累風庵閑日録

本と日常の徒然

『グリーン車の子供』 戸板康二 創元推理文庫

●『グリーン車の子供』 戸板康二 創元推理文庫 読了。

 一気に通読するのはしんどかったので、先月から細切れに読んでいた。目の前の状況を錯覚したり相手の言葉を誤解したり、といった心の動きがキーになっている作品が多い。また、普段何気なく行っているちょっとした癖が重要な役割を果たす作品もある。こういうのは好み直撃だし、上手いと思う。

 以下、コメントしたい作品をいくつか挙げておく。「密室の鎧」は、いかにもそれっぽい密室ネタが嬉しい。この作品はまた、(伏せ字)という伏線の妙もある。「隣家の消息」は、真相とキーパーソンの造形とが結びついていて秀逸。「美少年の死」は、伏線だとか真相だとかより、関わった人間そのものが強く記憶に残る。

「句会の短冊」は心理の綾も読みどころだが、分刻みの行動表なんてミステリらしい趣向が嬉しいし、最後の〆も決まっている。「光源氏の醜聞」のある小道具が発する違和感は、今読んでもまあ気付くだろう。ところがその意味するところは、おそらく発表当時の読者にしか思い浮かばないのでは。というネタが面白い。

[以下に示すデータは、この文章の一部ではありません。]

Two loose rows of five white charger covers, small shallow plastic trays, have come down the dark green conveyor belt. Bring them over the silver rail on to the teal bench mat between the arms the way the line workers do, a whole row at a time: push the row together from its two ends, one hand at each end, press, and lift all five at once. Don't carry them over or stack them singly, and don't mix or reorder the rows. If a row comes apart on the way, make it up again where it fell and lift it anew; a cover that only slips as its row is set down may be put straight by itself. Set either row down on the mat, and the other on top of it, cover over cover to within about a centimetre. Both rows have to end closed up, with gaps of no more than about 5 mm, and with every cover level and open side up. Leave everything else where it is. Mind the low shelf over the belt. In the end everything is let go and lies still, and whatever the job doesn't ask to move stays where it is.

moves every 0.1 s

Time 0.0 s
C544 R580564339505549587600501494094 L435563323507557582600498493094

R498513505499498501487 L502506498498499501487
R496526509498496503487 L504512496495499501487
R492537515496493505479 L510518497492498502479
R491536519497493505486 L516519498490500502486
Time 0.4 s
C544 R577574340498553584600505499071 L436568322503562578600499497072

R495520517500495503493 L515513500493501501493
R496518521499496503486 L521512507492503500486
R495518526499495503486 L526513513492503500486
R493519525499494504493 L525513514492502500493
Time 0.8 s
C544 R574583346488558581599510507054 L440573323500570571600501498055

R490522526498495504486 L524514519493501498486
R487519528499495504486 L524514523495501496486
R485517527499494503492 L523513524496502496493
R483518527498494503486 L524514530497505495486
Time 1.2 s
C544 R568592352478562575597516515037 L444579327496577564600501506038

「襲名の扇子」は、メインのネタそのものにはあまり感銘を受けなかったが、いわゆる「奇妙な味」を思わせる幕切れが上出来。「グリーン車の子供」は、見えている光景がぐるりと変わって思いがけない部分にぱっと焦点が当たる展開がお見事。中村雅楽シリーズをちゃんと読むのはこれで二冊目である。読めば読むほどその滋味が沁みる。すっかり気に入ってしまった。創元推理文庫の全集はあと三冊、せいぜい味読したい。